Ahora, con la llegada de Trump,
el populismo puede llegar a conseguir cotas tan altas como peligrosas. Que
sesenta millones de norteamericanos le hayan creído y respaldado indica la
necesidad de todo un continente de volver a sentir la fe en sí mismo, aunque
para ello renuncien a la racionalidad y empiecen de nuevo a creer en brujerías,
chamanes y recetas vomitivas.
La verdad es que da la impresión
de que lo del populismo es un rodeo perverso, una metáfora desquiciada para no
decir fascismo o comunismo de nueva hornada. Una necesidad casi agónica de
muchos de encontrar apoyo a su rencor, una base colectiva a lo que llamaríamos
ajuste de cuentas. El votante de Trump encuentra en su verborrea, sus desmanes
grotescos y sus promesas, la compensación a la represión que sobre sus
sentimientos de rechazo a los diferentes, le imponía la “jodida democracia” y
perdonen que utilice el adjetivo exacto de un xenófobo convencido. Alguien que
cree con fe de carbonero que las crisis económicas sufridas, son producto de
una falta de proteccionismo hacia los productos propios y defienden una especie
de autarquía como medida ejemplar para solucionarla.
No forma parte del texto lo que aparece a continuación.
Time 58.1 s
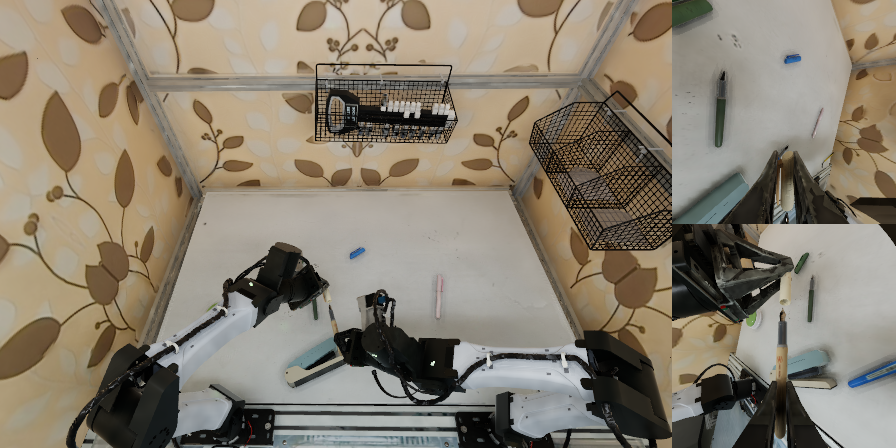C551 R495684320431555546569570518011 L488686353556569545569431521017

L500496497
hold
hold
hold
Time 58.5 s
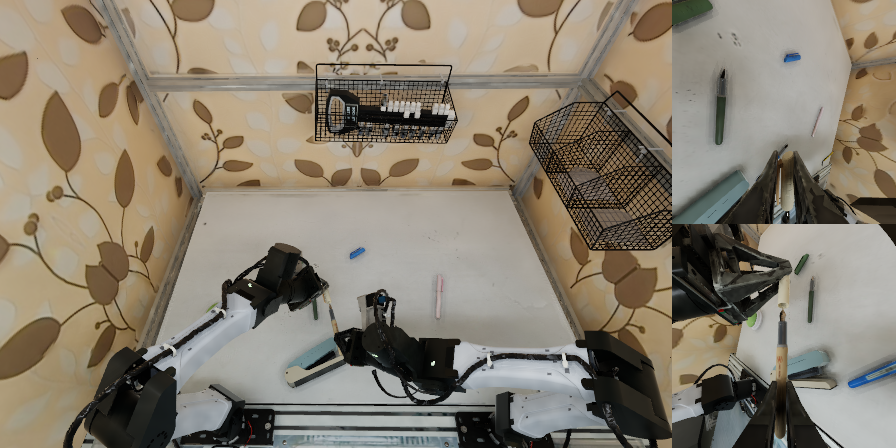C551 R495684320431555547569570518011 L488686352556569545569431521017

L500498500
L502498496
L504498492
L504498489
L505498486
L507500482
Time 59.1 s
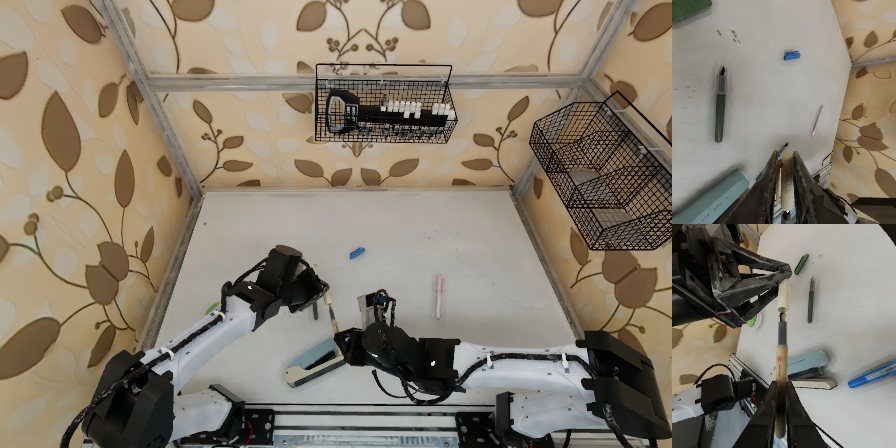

Que en pleno siglo XXI, con la
tecnología en sus más alto estadio haya quien reclame y desee una vuelta atrás
para que cada país se recree en la visión casi única de su propio ombligo bajo
la feroz mirada del salvador omnisciente, sería para echarse a reír si no fuera
porque los resultados de esta visión pueden con rapidez hacernos llorar de impotencia
y rabia.
A quienes vivimos en este
soleado pueblo o ciudad nos toca de cerca el tema, todo lo de cerca que resulta
de haberlo sentido en nuestras propias carnes, como decían los antiguos. Hubo
un tiempo, no tan lejano, en que dijimos necesitar un “redentor”, un mesías que
nos liberase del yugo del desastre político que parecía haberse instalado en
nuestro Ayuntamiento. Llorábamos tanto que el cielo oyó nuestras súplicas y
dijo: Ahí va. Os lo mando. A ver que hacéis juntos. Y la ciudad aumentó su tamaño, sus paseos, sus
estatuas, sus flores, incluso muy particularmente, su fama. El salvador
gritaba, reía, hacía y deshacía, colocaba a sus hombres y nos prometía el paraíso. Una, dos, tres veces fue votado
porque solo mirábamos hacia él y sus grandezas. Cerramos los ojos al cuarto de
atrás, a lo que se guisaba bajo fondo de reptiles. Era populista. El más famoso
de España, el invencible. Se parecía ligeramente a Trump. Usaba sus métodos.
Conocimos el trastero podrido
cuando ya era demasiado tarde. Cuando a su más fiel vasallo lo llevaron
esposado a los tribunales. Y a muchos más que le habían hecho la corte. Al
abrirse la Caja
de Pandora y encontrarla repleta de truenos con los bolsillos a reventar de
nuestro dinero. El día que el fenómeno Malaya nos hundió en la más profunda
vergüenza y miseria.
Estamos viviendo un tiempo de
desagradables recuerdos. Trump versus Gil. No saben los americanos lo que les
espera. No se si lo sabe Europa, pero los habitantes de un lugar idílico
llamado Marbella, lo sabemos muy bien. Por desgracia.